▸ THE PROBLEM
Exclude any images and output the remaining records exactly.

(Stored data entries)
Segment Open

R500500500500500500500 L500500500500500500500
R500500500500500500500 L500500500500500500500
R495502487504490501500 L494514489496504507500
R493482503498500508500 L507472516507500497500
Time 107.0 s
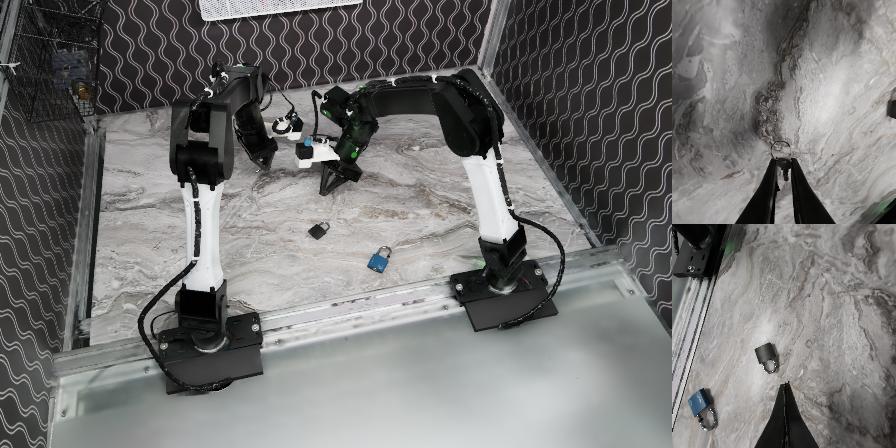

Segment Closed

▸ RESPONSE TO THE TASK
R500500500500500500500 L500500500500500500500
R500500500500500500500 L500500500500500500500
R495502487504490501500 L494514489496504507500
R493482503498500508500 L507472516507500497500
Time 107.0 s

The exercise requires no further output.